Мне как-то поначалу показалось странноватым то, насколько разительна разница между теми, кого я считал дикарями внизу, и этим, можно сказать, воплощением… чего-то. Всего-то надо было на пять этажей, или метров на двадцать пять-тридцать подняться – и как будто другой мир!

– Они не дикари, – услышал он мои мысли. – Это все чингаре. Можешь так называть нашу расу. Все, кто располагается ниже – мои солдаты. Те, что тебя встретили, когда ты только сюда прибыл – обычные солдаты. Если выслужатся, могут стать сержантами и капитанами – ты со всеми уже сталкивался. Их легко отличить по обмундированию.

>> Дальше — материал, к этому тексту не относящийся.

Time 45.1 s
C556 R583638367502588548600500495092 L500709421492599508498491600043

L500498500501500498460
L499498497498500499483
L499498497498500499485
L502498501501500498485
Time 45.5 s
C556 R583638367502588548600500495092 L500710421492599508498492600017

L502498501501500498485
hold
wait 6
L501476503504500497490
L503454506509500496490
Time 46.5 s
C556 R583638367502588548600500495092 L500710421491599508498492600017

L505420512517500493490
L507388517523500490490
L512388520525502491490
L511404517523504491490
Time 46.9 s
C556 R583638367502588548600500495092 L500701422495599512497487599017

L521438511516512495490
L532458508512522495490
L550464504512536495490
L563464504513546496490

Все время казалось, что мне и говорить ничего не надо – вся информация и образы сами возникали в уме, так что я понимал, что он имеет в виду. Как и у того мужика в допросной – это действительно была телепатия – вещь сверхъестественная. А тем более – такого уровня и почти безупречного качества. Человечеству, по моим прогнозам, до такого уровня еще не меньше тысячи с лишним лет развиваться. Но, во-первых, это совсем другой мир, где может быть не так все, что угодно «должно быть». Во-вторых, я и на Земле сталкивался с зачатками похожих, не совсем обычных, а по сравнению с убогой повседневной жизнью, и вовсе немыслимых явлений, так что не стал слишком сильно удивляться. Я просто решил смириться с неизбежным фактом, что я пока тварь дрожащая по сравнению с ними, даже не смотря на то, что они более наглядные дикари, чем мы. Как всегда: я постарался быстро успокоиться, не позволяя себе делать столь желанные преждевременные суждения, а эмоциям – мешать; собрался и стал внимать его словам.

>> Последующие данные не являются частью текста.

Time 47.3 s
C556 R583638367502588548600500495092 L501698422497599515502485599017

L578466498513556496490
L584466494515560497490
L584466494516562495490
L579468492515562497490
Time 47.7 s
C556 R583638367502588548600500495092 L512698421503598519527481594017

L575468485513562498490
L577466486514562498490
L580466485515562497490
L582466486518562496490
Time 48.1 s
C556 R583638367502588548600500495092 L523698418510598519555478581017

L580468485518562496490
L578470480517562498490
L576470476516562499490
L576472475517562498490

– Правильно. Ты все понимаешь. – Голос его был таким, будто им можно горы разрушать или заставить всех бегемотов с белыми медведями местами поменяться. Но в то же время, когда я расслабился, он звучал мягче и логичнее, что ли.

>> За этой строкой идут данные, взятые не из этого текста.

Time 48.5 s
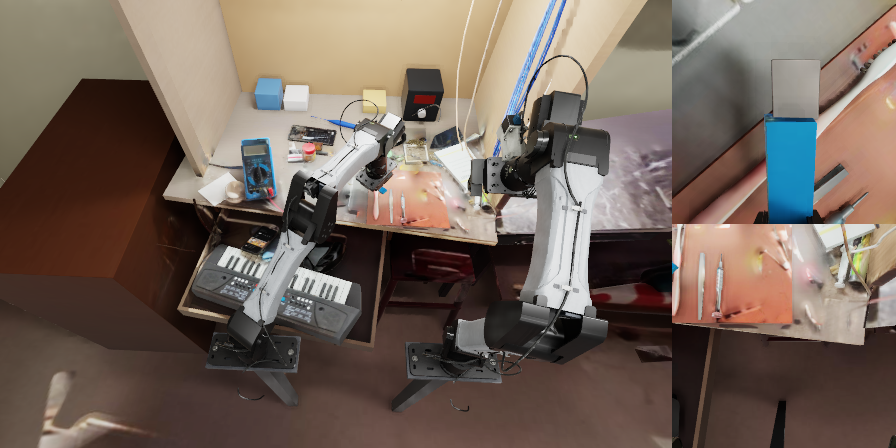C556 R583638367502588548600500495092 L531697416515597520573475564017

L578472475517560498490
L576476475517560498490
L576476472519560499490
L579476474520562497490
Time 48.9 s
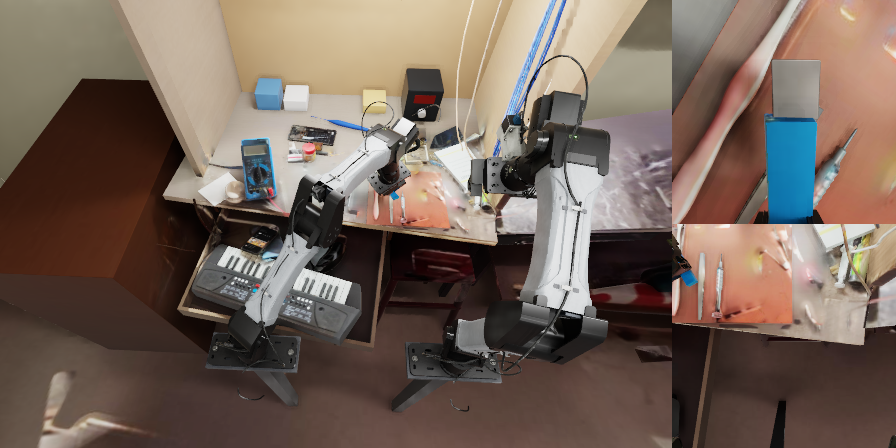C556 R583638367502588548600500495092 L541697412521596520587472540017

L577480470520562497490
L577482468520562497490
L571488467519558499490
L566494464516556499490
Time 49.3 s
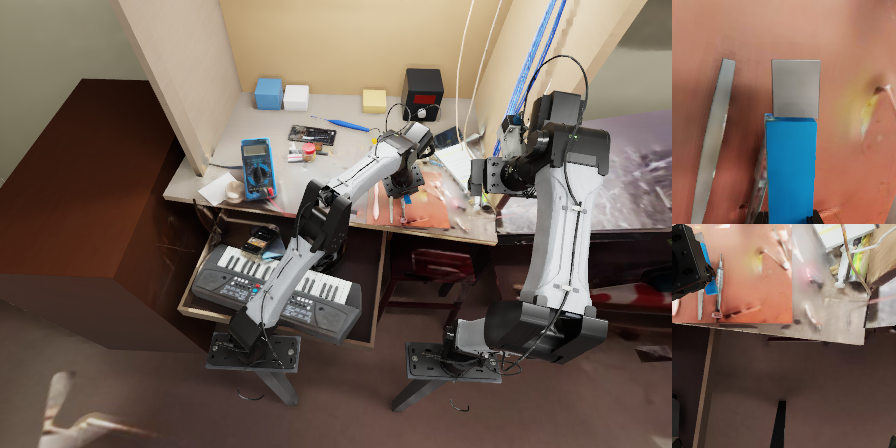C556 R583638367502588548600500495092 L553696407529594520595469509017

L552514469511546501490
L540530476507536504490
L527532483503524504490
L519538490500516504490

– У вас всегда так с гостями обращаются? Или мы пленные или подозреваемые в чем-то? – расхрабрился я, уже не пытаясь особо «телепатить».

– Считай это процессом инициации…

Прошла долгая пауза. Он ждал, какие эмоции я при этом буду испытывать, а я даже не знал, что мне испытывать.

– Мне так и звать вас, Генерал? – спросил я, то и дело моргая.

– Да.

– Вы и на расстоянии у кого угодно из разума любую информацию можете узнать?

– Да. Теперь я у тебя кое-что спрошу. Зачем ты вошел в червоточину? – он повернулся, и желтые глаза в прорези шлема с интересом вгляделись в меня. Сам факт подобного вопроса говорил либо о том, что в моем разуме эта информация слишком глубоко спрятана, и ее трудно четко сформулировать, либо ответ должен прозвучать скорее для меня.

– В каком-то смысле, мне больше некуда было идти. Я устал там жить. Я устал там существовать и выживать. Нигде раньше не был, и вот решил глянуть, что по эту сторону двери, пусть и рискуя жизнью.

– Ты знаешь эту девчонку, Юлию?

– Нет.

– Тогда почему заплатил за нее такую цену?

– Неизвестно сколько здесь землян, и каково мне было бы совсем без них. Тем более землянок… – Я улыбнулся глазами. – Хотелось с какой-то более радужной ноты и правильного выбора начать свое пребывание здесь.

– Долго пребывать собрался? – он спросил это безэмоционально, но стало немного забавно.

– До самого счастья.

– Будешь тренироваться, драться за меня. В Крепость заходить только за лечением, едой или когда я скажу. Будешь делать, что я скажу – скорее всего, не умрешь.

Я кивнул.

– Будете жить в палатках. Сержант у лестницы тебе объяснит простые команды на чингарийском, – с них наш язык и начнешь учить. Все, уходи.

Без промедлений я вышел к лестнице, где меня все это время ждал сержант.